Peter Baker, in the Sunday NY Times, wondered whether the hearings we're witnessing right now may be the only real trial our ex-President, twice-impeached Donald E. Trump, may ever see. For the record, in this one, he's losing, badly.

But don't look for him in stripes any time soon. I just wish he'd finally go away.

4 comments:

Anonymous said...

It's funny you keep beating this Trump Drum. I know you are trying to take the attention away from you Democratic party that is failing in every way. Let me repeat that.... In every way.. We will read more from you about Trump because you have nothing else to celebrate or say. You have the House, the Senate, the White House, and nothing but failure. Keep up the good work, keep talking about "The Don", and try to distract us from what is happening to the average American family.

J. C. Schaap said...

I do feel that what Donald Trump begat as President is unique because he has and is a kind of evil that's unique. He has no conscience, thus feels no guilt, and, astonishingly, believes he needs no forgiveness, confessedly, because he's never done anything wrong. Biden's difficulties do not grow from an absence of soul. He has his flaws and likely knows them better than most of us; The Donald is blind to his. I hope Biden doesn't run again, not because his Presidency has been a horror--I'm sure you feel that way, but I don't; but because the job is too much for a man his age--take it from someone who is 74. We need new leadership; a Trump vs. Biden repeat in 2024 would not be best for the country. Don't misjudge my diatribes. I don't say bad things about Trump to cover Biden's weaknesses. His weaknesses arise from his humanness; Trump has no humanness. Yesterday's revelations make that clear once again: $250,000,000 from people for a cause that didn't exist. In the real world, what he did is called fraud. In Trumpworld, that's life. That's evil. When I take shots at Trump, it's not a dodge; that's the Fox News' view. Biden's got his problems--at the border, with a pandemic unlike any anyone can remember since 1917; with a war like no one has seen since WWII; and gas prices, about which neither he or any other President can do much. Trump's weaknesses begin in his heart of stone. That was and is unique. Even Nixon had a moral compass. Donald doesn't--and people somehow love him, like you I suppose, and follow him. I'm sorry. I don't, nor do I understand those who do. I'm not dodging anything.

Anonymous said...

Trump does not deserve to be compared to Huey Long, but they do share some of the same enemies. Huey always talked about “lying newspapers.”

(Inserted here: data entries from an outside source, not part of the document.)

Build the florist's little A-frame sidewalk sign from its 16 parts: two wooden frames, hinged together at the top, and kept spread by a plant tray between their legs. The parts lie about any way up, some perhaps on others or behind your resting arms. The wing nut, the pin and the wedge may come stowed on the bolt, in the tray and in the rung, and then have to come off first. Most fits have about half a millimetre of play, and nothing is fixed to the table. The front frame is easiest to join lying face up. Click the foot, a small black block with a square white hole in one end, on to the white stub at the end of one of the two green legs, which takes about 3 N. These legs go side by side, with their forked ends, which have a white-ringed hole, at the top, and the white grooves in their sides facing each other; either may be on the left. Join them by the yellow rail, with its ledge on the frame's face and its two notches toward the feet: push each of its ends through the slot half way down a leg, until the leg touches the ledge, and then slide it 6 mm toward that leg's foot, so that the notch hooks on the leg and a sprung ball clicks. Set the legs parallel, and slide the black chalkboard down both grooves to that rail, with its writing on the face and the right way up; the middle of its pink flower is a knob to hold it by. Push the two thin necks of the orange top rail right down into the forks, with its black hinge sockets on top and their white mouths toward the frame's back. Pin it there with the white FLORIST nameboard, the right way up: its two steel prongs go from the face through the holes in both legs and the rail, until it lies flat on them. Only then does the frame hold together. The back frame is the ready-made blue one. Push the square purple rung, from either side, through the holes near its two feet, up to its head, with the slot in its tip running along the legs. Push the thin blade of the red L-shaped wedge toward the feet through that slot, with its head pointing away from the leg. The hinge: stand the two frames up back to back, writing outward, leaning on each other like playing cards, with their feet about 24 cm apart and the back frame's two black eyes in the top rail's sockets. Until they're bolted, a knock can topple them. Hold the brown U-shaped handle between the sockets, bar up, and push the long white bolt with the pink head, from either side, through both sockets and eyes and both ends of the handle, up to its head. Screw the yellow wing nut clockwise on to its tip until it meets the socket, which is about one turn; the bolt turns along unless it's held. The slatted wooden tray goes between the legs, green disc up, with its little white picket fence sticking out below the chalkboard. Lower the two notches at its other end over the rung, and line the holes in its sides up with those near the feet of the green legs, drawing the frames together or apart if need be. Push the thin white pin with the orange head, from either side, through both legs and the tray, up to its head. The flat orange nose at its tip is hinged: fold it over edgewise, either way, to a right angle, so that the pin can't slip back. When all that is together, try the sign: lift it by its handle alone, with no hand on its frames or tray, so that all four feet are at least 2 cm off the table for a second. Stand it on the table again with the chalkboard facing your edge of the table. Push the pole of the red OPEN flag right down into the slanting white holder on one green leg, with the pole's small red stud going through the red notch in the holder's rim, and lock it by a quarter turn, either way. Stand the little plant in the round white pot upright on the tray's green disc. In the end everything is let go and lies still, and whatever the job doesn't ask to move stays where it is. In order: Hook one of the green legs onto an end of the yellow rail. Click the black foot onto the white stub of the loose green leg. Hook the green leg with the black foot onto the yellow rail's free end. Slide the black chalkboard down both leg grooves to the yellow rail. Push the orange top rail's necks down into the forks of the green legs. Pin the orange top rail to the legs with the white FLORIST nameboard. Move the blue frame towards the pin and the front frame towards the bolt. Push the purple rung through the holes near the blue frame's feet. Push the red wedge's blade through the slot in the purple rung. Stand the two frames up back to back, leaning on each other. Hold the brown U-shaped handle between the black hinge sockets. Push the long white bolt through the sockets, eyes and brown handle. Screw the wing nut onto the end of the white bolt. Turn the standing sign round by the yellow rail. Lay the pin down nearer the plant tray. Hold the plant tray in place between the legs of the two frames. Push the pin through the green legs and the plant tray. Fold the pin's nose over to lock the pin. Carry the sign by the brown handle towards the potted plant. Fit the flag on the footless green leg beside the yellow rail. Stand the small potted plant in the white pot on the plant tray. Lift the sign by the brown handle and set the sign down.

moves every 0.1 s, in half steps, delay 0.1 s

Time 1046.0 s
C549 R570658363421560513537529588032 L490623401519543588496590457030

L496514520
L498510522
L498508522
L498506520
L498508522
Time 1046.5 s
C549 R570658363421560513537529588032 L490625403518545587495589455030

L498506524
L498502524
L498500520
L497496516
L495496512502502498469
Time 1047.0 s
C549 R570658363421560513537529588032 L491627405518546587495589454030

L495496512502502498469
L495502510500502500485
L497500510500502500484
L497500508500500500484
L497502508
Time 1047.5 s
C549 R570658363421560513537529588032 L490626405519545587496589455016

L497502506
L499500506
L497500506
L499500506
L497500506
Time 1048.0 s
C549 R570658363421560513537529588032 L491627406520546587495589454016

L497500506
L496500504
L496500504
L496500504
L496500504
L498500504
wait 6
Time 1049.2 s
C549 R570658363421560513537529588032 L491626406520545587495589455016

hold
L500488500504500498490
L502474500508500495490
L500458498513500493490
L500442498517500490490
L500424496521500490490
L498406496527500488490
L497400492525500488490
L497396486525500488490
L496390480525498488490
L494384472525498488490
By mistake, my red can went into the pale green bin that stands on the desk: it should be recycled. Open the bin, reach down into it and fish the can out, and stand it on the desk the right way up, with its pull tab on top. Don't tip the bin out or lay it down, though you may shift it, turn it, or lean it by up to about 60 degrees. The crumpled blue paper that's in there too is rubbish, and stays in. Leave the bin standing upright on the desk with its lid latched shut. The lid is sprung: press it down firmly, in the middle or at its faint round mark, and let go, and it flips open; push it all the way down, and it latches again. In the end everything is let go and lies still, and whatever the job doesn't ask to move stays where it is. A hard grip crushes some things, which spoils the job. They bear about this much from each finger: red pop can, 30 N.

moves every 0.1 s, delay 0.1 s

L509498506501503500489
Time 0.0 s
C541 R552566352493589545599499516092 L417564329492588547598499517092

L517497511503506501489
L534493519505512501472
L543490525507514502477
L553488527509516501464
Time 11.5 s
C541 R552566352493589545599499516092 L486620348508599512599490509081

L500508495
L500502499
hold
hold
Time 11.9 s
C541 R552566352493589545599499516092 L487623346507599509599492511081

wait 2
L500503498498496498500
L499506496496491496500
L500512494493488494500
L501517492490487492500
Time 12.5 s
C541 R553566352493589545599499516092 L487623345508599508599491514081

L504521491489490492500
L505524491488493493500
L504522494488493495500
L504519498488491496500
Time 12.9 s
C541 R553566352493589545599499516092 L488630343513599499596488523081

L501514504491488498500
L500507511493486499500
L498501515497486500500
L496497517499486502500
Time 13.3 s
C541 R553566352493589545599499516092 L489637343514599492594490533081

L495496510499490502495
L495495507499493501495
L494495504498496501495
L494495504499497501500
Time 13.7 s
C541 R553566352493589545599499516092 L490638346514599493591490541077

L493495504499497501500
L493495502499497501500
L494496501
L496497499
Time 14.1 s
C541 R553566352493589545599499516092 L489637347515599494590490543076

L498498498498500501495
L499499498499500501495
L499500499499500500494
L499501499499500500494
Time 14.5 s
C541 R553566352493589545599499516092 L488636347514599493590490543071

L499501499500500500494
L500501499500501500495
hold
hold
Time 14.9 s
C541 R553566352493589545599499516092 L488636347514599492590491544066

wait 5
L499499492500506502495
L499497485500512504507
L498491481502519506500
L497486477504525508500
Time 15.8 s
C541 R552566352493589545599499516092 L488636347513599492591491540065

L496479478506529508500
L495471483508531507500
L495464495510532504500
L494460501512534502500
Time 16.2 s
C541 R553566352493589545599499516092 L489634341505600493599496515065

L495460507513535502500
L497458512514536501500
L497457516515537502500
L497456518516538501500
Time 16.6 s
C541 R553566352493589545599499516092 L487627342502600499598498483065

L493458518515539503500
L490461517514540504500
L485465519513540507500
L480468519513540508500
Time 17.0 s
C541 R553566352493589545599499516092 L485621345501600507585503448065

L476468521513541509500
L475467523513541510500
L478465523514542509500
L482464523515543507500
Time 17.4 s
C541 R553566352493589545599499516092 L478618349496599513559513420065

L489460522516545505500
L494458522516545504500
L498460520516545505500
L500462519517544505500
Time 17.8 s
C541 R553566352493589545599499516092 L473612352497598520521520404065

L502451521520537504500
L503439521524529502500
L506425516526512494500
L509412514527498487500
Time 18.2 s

Some say Huey was getting more mail that FDR prior to "The Second Louisiana Purchase."

https://www.truthfromgod.com/pdf/Huey%20Long%20LookInside.pdf

I always assumed Trump was a Judas goat, but I do not see any reason not to keep him in my prayers.

thanks,
Jerry

J. C. Schaap said...

After Wednesday's hearing, I'm here to say that I feel less sure Trump will walk. The committee made clear that he knew what he and Eastman (and the chosen) had dreamed up wasn't viable AND that should it come to pass, determining truth would be accomplished "in the streets." That's violence, by the way. I don't know that the DOJ can let that pass. Of course, Biden has the last say; all he has to do is pardon the ex-. Gerald Ford did.